17 Fla. L. Weekly Supp. 215a
Online Reference: FLWSUPP 1703JON2
Insurance — Personal injury protection — Venue — Forum non conveniens — Where insurer has failed to show through sworn testimony or statements how it is inconvenienced or prejudiced by medical provider’s selection of venue, motion to transfer venue is denied
EAST SIDE CHIROPRACTIC CENTER, INC., a/a/o Dexter Jones, Plaintiff(s), vs. UNITED AUTOMOBILE INSURANCE COMPANY, Defendant. County Court, 17th Judicial Circuit in and for Broward County. Case No. 09-008939 COCE 50. January 5, 2010. Peter Q. Skolnik, Judge. Counsel: Andrew J. Weinstein. Fesner Petion.

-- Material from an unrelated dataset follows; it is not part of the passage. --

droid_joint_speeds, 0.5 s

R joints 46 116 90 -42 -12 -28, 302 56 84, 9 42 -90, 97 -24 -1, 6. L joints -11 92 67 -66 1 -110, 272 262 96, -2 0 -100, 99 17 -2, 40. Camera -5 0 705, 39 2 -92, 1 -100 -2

ORDER DENYING DEFENDANT’S MOTION TO TRANSFER FOR FORUM NON-CONVENIENS
THIS CAUSE came to be heard on December 8, 2009 on Defendant’s Motion to Transfer for Forum Non-Conveniens, and the Court, having heard argument from counsel, reviewed the file and the affidavits filed by the parties, and being fully advised in the premises, finds as follows:
1. The above-captioned matter arises out of a claim for personal injury protection benefits. On or about March 10, 2009, Plaintiff filed its Complaint in Broward County.

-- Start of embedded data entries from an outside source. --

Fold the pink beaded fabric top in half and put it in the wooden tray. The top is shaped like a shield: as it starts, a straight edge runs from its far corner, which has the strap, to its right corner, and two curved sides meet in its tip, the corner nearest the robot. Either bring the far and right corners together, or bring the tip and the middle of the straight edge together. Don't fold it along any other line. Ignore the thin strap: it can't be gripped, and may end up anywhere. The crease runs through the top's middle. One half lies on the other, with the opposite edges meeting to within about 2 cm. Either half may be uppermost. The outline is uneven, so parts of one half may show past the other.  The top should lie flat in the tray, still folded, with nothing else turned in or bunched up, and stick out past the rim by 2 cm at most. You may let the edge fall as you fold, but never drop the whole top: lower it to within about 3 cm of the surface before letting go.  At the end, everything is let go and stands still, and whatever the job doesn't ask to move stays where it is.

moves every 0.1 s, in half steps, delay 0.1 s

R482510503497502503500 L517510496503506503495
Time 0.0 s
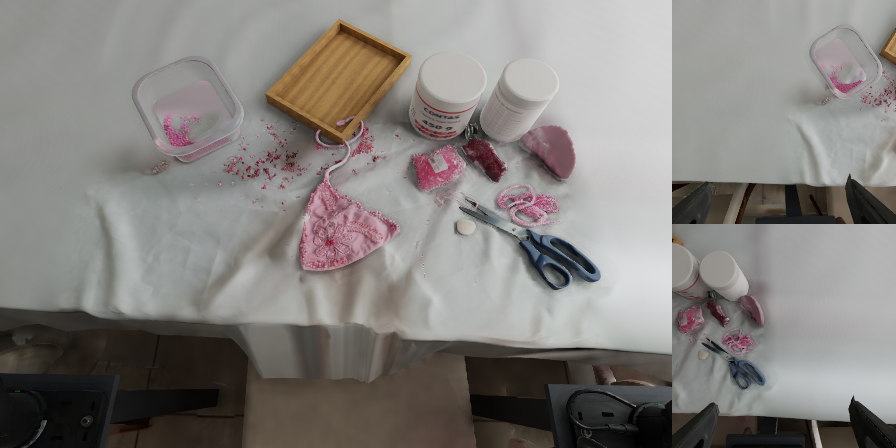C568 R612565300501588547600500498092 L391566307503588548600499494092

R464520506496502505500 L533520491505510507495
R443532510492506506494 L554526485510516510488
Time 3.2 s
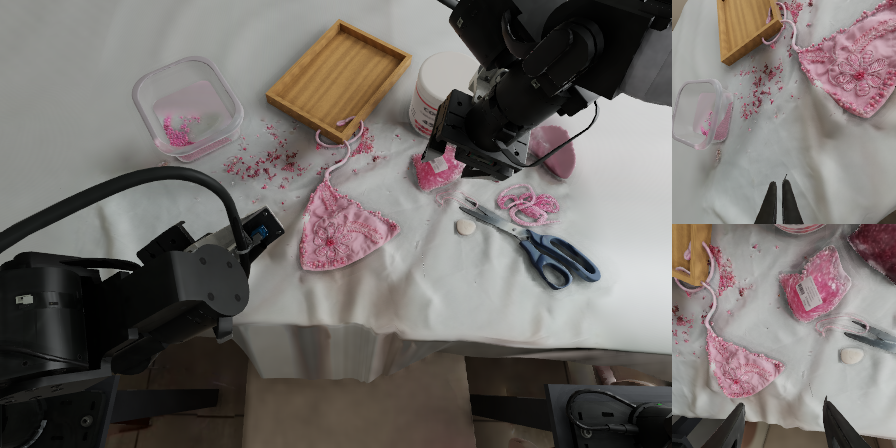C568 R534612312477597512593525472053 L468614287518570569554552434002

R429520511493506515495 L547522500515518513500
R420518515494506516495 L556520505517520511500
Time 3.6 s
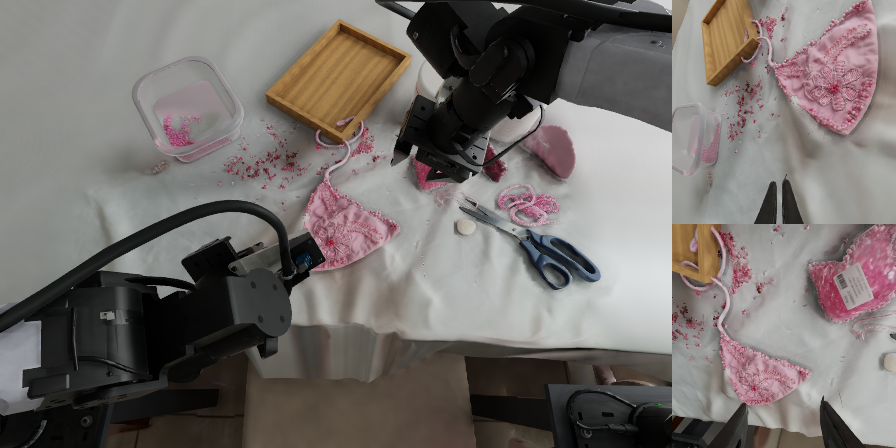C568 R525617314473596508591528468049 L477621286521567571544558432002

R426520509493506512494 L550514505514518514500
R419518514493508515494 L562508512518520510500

2. On May 1, 2009, Defendant, UNITED AUTOMOBILE INSURANCE COMPANY (hereinafter “UNITED”) served its Motion to Transfer for Forum Non-Conveniens, requesting that this matter be transferred to Miami-Dade County
3. “A plaintiff has the option of ‘venue selection,’ and, as long as that selection is one of statutory alternatives, it should not be disturbed,” R.C. Storage One, Inc. v. Strand Realty, Inc., 714 So.2d 634, 635 (Fla. 4th DCA 1998). Pursuant to Fla. Stat. 47.011, “actions shall be brought only in the county where the defendant resides, where the cause of action accrued, or where the property in litigation is located.”

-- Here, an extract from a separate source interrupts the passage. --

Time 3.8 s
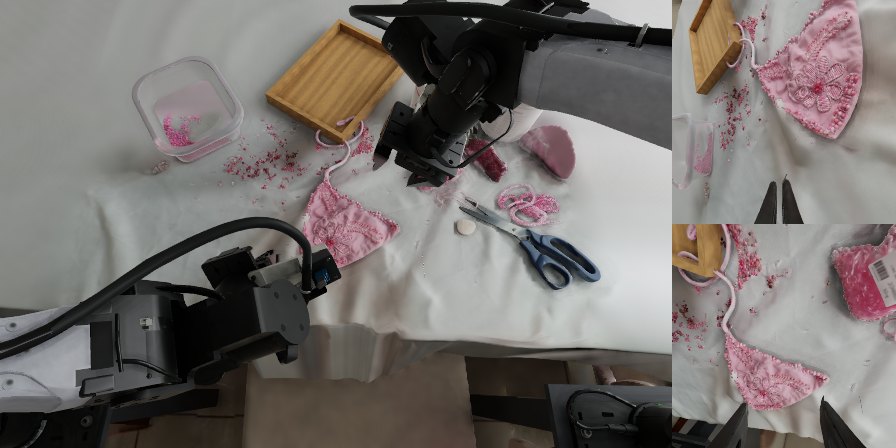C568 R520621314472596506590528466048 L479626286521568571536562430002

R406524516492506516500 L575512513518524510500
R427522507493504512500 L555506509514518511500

4. The plaintiff’s selection of venue is presumptively correct and the party challenging venue has the burden to demonstrate impropriety of plaintiff’s choice. See Carlson-Southeast Corp. v. Geolithic, 530 So.2d 1069 (Fla. App. 1 Dist. 1988); Hu v. Crockett, 426 So.2d 1275, 1278-79 (Fla. App. 1 Dist. 1983); Florida Forms, Inc. v. Barkett Computer Services, Inc., 311 So.2d 730 (Fla. App. 4 Dist. 1975). Thus, a plaintiff’s selection will not be disturbed if its venue choice is consistent with one of the statutory alternatives pursuant to section 47.051, Fla. Stat. (2005). See Perry Building Systems, Inc. v. Hayes & Bates, Inc., 361 So.2d 443 (Fla. App. 1 Dist. 1978).
5. “Other county courts have found that in an action for personal injury protection benefits, venue is proper in any county in the state,” Tallahassee MRI, P.A. v. Progressive Express Insurance Co., 11 Fla. L. Weekly Supp. 68c (Fla. Broward Cty. Ct., Nov. 17, 2003). See also Lasiter v. Liberty Mutual Insurance Company, 8 Fla. L. Weekly Supp. 859a (Fla. Polk Cty. Ct. 2001).
7. The case law is clear that “while the trial court has broad discretion in venue matters, it has been held that the movant must furnish a sufficient factual basis for the existence of that discretion. It must be based upon a showing that the parties or witnesses will suffer substantial inconvenience or undue expense due to the chosen forum,” GEICO v. Burns, 672 So.2d 834 (Fla. 3rd DCA 1996); Colonial Chiropractic Center v. State Farm Fire and Casualty Company, 12 Fla. L. Weekly Supp. 397a (17th Cir. Ct., Jan. 7, 2005).
8. This Court finds that UNITED failed to furnish a sufficient factual basis for this Court to consider a change of venue, and UNITED has failed to show this Court, through sworn testimony or statements of the parties or witnesses, how the Defendant is inconvenienced or prejudiced.
Therefore, it is
ORDERED AND ADJUDGED that Defendant’s Motion to Transfer for Forum Non-Conveniens be and the same is hereby Denied.